This world must be glass,
It is cracked, and less by the hour, Its fragments will fly...
Lope de Vega's verse, written several hundred years ago, could now be applied to life in the 21st century. The world is still glass and therefore still fragile. We try to gird it with the protective layers of utopian ideas. The ideas are permeated with the desire to save the world or improve it, either protective, or else disastrous. Perhaps it isn't only that we're peering into this world, but that it's also looking back at us. And every time a new world is born, it reflects us and our attitude towards it. Liana Davidyan presents her thoughts about this theory of the world and human synergy.
In trying to make sense of what life is, my childhood self came up with a theory of embedded worlds. It was an intricately layered infinitude, in which, on Earth, a person could presumably be the Higher Force to an ant, whereas, to some other being in some other world of the Universe, the ants themselves might assume the Higher position. Worlds, like myths, formed one into another, again and again, ad infinitum. It was fascinating. Only later, at university, did I discover Kant, and his attractive and incomprehensible thing in it self theory.
Whenever I'm in an interview, I'm always awaiting the questions that are most important to me. How do you want to see the world? Do you really believe the world could be perfect? What inspires you to do what you do? Why be ahead of the times? Wouldn't it be easier just to follow the path of the majority? Maybe so, and it's only natural that the answers to these questions remain out of the box. That's because they sound both romantic and implausible. Simply put, I want the world I live in to be a better one. I want to know that, for any little girl walking to school every morning, year after year, the harmony of the world and its balance are more than just an elusive utopia. And even if I am just an ant from one world's perspective, from another, I could be an important decisive force. Because, it seems to me, the world is a turbulent ocean, constantly changing beneath its mirrored surface. It reflects whatever is gazing at it. If you listen to the world, if you pay attention to signs, if you accept reality as it is being revealed to you, then the real one takes on real features and starts behaving of its own accord.
My first driver would silently sulk at length as I made comments on his actions behind the wheel. "Slow down!" "Watch out!" "Not so fast!" "Careful on that left turn!" "I know you have the right of way, but let that guy in!"
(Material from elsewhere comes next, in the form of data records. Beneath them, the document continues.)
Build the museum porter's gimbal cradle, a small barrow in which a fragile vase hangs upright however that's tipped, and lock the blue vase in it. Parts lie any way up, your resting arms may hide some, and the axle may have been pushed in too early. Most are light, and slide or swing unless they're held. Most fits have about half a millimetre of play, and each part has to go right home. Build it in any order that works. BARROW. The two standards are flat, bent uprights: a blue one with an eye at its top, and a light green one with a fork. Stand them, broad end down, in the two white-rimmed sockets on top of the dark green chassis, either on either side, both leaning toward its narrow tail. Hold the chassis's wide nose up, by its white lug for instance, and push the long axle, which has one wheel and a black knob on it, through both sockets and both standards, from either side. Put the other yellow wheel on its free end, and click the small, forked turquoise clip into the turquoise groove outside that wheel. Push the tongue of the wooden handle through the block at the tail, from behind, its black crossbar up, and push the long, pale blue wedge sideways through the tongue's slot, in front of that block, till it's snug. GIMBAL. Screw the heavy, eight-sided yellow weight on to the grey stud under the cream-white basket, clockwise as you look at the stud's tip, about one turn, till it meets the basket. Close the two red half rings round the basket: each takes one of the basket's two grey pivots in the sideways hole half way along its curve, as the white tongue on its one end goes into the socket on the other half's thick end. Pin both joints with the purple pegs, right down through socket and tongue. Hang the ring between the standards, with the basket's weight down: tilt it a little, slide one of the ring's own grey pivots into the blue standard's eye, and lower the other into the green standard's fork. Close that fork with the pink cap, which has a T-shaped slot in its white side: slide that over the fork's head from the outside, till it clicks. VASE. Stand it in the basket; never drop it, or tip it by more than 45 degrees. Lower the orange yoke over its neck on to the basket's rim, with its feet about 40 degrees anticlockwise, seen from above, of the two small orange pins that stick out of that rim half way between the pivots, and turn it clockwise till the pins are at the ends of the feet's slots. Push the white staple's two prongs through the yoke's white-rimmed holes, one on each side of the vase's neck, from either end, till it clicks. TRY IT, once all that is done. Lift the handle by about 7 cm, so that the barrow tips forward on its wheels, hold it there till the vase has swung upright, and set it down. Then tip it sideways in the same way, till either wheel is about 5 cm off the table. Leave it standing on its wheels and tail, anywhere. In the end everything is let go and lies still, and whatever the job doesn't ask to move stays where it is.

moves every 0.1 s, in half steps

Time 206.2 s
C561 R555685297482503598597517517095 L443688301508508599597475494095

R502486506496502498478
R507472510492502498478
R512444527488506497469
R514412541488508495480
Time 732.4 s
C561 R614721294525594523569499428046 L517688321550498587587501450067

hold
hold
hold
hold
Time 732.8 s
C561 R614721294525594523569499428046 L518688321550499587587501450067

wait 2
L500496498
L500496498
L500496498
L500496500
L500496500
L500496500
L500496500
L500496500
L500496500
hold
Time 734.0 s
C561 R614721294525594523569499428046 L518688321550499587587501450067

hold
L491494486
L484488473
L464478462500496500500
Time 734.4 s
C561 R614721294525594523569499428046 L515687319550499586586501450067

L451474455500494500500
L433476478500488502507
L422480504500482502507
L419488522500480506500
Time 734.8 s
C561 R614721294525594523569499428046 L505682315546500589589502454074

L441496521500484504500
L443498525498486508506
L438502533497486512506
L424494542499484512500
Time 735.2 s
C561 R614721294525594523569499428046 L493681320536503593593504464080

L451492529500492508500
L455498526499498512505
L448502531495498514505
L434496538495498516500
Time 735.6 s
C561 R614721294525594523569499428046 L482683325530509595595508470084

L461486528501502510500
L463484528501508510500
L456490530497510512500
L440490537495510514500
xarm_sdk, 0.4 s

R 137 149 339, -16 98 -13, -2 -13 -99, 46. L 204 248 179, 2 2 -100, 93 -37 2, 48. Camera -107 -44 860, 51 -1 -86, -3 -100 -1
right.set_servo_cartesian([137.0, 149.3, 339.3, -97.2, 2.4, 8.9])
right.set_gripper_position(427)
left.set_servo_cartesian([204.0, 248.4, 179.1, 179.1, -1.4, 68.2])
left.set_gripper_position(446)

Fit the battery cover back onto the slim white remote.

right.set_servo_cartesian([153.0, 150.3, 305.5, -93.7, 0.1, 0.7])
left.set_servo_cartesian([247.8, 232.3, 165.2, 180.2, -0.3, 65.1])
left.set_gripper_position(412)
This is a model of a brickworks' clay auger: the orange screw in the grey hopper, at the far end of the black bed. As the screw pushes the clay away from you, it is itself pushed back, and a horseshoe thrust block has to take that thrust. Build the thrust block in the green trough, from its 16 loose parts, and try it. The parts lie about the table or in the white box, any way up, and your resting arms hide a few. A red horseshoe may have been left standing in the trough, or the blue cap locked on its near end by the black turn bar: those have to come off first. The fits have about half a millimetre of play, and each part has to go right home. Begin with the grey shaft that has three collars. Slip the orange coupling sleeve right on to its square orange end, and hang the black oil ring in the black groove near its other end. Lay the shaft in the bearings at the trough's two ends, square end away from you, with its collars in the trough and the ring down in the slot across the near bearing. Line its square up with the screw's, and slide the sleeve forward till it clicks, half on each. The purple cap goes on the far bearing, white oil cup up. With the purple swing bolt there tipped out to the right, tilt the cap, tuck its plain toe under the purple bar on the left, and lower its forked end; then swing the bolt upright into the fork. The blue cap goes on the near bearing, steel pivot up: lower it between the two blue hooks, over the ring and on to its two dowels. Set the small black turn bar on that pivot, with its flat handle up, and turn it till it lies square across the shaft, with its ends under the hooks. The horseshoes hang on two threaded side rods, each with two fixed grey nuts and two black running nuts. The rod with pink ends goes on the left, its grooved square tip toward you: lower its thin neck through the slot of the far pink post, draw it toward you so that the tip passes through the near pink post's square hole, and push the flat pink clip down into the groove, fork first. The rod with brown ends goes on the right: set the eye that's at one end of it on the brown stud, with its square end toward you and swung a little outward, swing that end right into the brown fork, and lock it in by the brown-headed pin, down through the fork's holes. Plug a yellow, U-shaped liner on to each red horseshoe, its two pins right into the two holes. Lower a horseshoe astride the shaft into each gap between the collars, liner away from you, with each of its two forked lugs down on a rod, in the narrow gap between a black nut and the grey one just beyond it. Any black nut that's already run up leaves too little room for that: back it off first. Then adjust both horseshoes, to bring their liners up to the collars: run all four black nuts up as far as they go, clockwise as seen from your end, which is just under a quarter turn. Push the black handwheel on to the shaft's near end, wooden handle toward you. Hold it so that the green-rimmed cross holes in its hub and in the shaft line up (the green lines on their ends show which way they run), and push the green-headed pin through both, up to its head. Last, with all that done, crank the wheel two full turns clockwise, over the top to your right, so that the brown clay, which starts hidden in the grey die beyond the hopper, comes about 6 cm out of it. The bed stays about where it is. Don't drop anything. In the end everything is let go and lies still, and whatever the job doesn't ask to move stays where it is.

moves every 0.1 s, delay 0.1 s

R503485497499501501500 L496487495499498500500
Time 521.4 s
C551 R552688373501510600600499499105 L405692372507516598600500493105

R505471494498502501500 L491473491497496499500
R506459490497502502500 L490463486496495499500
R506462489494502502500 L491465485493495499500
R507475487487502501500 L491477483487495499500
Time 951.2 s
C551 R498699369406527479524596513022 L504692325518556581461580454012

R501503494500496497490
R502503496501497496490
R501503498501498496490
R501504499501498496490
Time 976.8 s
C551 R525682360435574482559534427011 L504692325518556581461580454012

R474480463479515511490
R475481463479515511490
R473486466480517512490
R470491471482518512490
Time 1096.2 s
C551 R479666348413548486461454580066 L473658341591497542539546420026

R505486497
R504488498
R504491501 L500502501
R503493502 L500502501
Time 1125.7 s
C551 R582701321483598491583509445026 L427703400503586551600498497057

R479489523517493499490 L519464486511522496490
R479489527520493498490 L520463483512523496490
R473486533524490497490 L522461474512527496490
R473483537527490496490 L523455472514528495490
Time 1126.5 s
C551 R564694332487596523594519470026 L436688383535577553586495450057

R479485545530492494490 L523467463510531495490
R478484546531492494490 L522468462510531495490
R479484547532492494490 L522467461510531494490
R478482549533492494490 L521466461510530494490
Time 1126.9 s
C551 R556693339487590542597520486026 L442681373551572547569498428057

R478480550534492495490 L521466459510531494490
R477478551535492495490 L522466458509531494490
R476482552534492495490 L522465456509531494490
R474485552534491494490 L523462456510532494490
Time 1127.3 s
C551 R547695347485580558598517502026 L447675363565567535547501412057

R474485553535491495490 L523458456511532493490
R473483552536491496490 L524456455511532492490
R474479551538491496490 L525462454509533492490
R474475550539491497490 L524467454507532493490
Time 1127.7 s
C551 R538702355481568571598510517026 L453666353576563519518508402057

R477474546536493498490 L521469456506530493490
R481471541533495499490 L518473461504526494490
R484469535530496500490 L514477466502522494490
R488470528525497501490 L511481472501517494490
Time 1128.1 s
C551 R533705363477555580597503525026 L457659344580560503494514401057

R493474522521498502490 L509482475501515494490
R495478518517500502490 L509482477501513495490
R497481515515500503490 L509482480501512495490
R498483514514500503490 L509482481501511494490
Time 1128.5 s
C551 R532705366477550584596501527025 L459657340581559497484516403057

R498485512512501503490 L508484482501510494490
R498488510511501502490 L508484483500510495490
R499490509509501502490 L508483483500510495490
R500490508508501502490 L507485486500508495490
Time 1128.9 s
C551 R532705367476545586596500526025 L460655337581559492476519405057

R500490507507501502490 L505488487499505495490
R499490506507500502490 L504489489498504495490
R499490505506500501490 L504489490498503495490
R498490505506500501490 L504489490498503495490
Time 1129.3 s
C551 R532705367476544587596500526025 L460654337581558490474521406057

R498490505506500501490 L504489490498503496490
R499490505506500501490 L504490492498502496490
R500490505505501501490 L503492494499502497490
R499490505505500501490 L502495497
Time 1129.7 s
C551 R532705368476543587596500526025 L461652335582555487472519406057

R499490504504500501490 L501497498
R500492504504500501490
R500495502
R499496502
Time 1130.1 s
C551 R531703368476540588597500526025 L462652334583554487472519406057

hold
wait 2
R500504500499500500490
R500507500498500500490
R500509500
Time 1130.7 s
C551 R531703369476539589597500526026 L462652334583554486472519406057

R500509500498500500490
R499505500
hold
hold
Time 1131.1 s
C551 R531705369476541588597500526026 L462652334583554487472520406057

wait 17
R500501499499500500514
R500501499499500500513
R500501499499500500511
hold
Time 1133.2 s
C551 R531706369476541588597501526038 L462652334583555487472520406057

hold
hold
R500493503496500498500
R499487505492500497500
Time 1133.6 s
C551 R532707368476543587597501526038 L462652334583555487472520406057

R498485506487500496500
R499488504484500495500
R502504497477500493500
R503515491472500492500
One time, when he couldn't stand it anymore, he asked, "Liana Lenserovna, why are you telling me to let the guy in? I mean, this is how everyone is driving. Nobody's letting him in".
"Are you saying you like it when you're the one not being let in?"
"No".
"Well, take the chance to set an example. Be kind to someone".
Every action is like a stone thrown into water, forming circles of ripples and waves. Actions create inertia that inspires the steps of others, both on a visible and subconscious level.
After that short dialogue, we started playing a game. "Let's see what happens if you let that one in". A couple of months later, my driver admitted that people on the road had started being more polite to him since our game began. And, my favourite part, he had changed his driving habits for good, even when I wasn't there. It was a small, seemingly insignificant step on the road to utopia. That's how I see it.
In the end, utopia remains utopia, yes, in that it's impossible to reach. It's just there, beyond the horizon. Ideal. Hidden. No matter how you close you come to it, you can't quite get there. But if you just stand still, the distance between us and it will only grow. If you take at least one step closer, and then you do that every day, you can feel its breath, warm and reliable. It's a thing in itself. It's inside you and everywhere. It contains the answers to all of life's questions. Even those you've never asked yourself. Some might call it paradise. Some, a utopia. I prefer to call it an oasis. It's a mirage. Very real. Man-made.
Created by your thoughts and actions, intertwined with expectation and memory.
The more you "cultivate" it, the more it grows, the more it lets new people in. They're infected with its light energy. And at the same time you nourish it. It feeds off of you. It's like the Avatar planet, in which everything is one. On Earth, bonds are torn; on the other, that we create, parallel to our reality, good always overcomes evil. Because there is no evil. There is life, woven out of our inner worlds.